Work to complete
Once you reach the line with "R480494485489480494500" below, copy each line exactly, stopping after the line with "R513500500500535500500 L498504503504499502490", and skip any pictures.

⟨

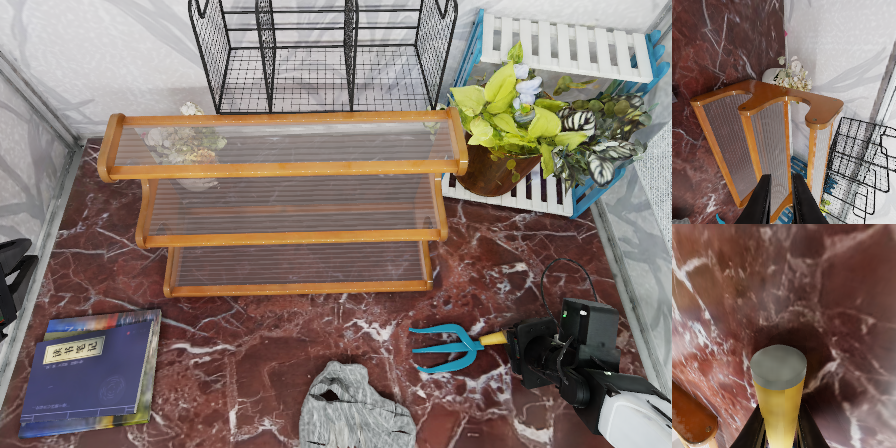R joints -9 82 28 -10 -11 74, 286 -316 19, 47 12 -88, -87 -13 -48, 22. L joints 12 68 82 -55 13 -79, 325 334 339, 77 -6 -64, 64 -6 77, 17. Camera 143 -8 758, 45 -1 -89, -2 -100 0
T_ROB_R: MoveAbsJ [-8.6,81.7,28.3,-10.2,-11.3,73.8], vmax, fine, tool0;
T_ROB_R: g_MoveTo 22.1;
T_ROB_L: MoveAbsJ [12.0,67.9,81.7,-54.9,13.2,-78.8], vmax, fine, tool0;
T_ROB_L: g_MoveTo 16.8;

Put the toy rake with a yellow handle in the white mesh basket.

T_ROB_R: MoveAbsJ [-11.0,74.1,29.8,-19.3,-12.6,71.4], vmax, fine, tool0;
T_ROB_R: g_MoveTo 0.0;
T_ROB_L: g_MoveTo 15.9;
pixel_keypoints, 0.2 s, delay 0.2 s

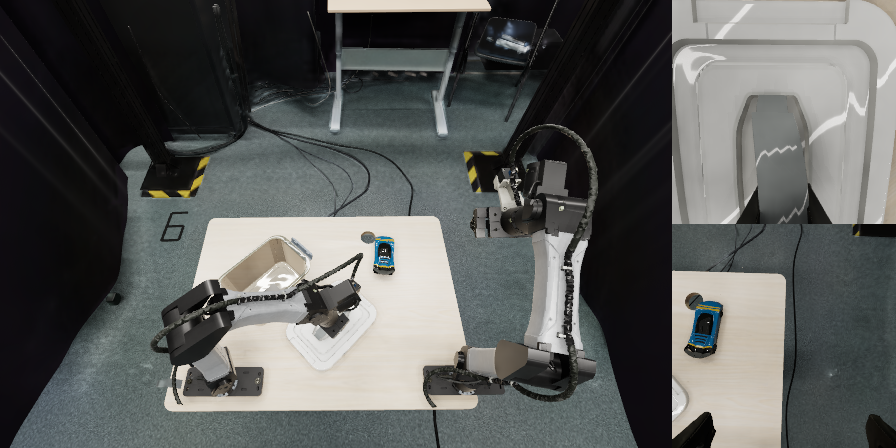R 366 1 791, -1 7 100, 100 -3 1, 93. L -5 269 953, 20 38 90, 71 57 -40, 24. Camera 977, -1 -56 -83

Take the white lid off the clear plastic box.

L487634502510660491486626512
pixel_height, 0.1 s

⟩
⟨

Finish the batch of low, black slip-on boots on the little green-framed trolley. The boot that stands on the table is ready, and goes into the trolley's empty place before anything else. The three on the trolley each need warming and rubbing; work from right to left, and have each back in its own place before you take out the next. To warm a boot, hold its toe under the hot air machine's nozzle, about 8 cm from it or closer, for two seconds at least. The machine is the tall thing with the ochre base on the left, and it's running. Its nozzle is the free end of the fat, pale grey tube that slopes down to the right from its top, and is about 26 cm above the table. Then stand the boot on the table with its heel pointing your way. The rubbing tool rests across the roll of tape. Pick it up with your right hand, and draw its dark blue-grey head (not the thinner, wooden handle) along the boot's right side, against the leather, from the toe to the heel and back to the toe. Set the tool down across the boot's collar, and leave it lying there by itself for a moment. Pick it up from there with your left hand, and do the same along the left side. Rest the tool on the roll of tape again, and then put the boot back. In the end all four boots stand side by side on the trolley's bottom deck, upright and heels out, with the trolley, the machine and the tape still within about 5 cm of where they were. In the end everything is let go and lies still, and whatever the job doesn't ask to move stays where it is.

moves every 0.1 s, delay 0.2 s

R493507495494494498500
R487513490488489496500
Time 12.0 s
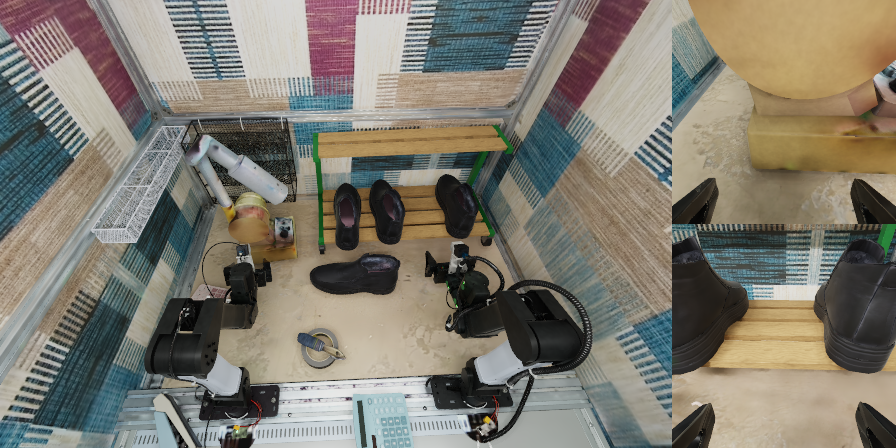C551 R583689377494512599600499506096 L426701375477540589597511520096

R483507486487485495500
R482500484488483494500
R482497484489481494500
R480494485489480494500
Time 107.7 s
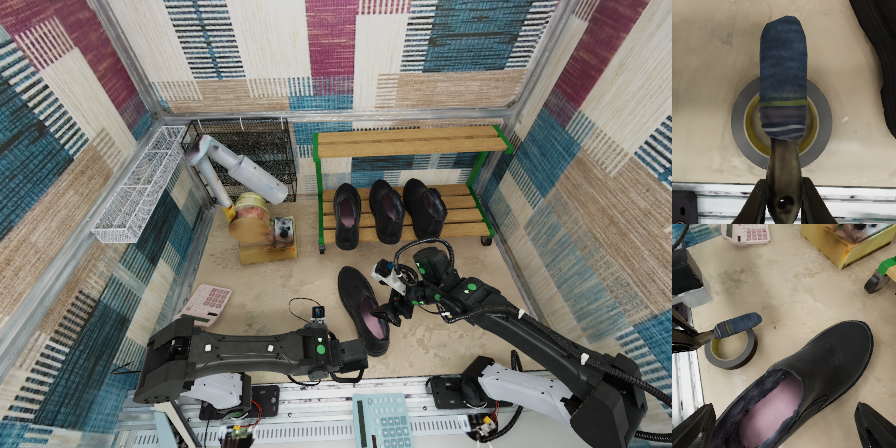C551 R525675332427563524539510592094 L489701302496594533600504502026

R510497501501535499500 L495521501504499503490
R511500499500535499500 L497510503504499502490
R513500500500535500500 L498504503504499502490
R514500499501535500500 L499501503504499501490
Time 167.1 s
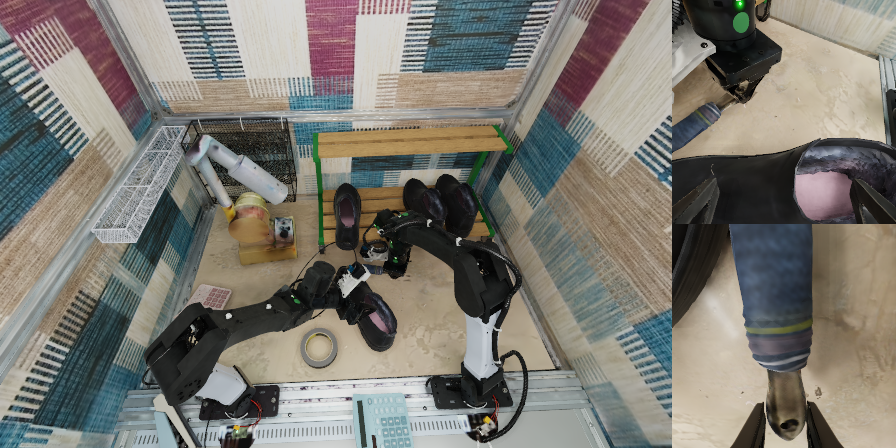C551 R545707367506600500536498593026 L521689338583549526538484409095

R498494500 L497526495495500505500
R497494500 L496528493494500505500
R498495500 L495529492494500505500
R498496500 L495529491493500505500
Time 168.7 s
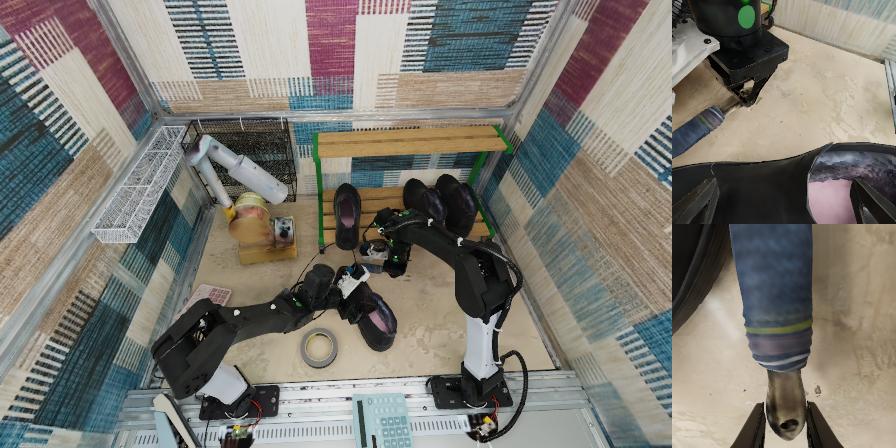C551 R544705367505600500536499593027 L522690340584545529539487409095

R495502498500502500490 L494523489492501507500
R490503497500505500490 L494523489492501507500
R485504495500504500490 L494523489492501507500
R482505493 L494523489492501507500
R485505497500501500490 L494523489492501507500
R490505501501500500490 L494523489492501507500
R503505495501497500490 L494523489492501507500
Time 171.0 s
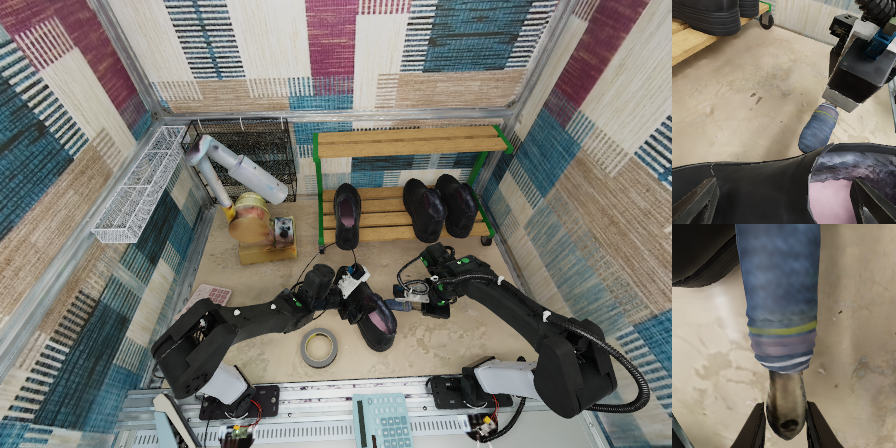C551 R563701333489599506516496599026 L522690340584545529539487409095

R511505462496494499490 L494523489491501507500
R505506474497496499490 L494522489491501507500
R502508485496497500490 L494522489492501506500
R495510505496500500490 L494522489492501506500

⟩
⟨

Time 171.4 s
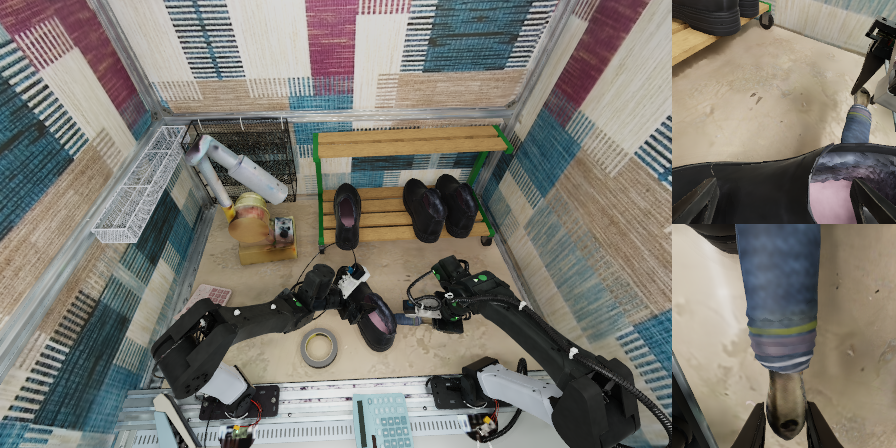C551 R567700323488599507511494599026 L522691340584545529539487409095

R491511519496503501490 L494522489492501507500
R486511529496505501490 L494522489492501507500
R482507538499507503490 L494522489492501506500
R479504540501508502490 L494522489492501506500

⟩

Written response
R480494485489480494500
Time 107.7 s
C551 R525675332427563524539510592094 L489701302496594533600504502026

R510497501501535499500 L495521501504499503490
R511500499500535499500 L497510503504499502490
R513500500500535500500 L498504503504499502490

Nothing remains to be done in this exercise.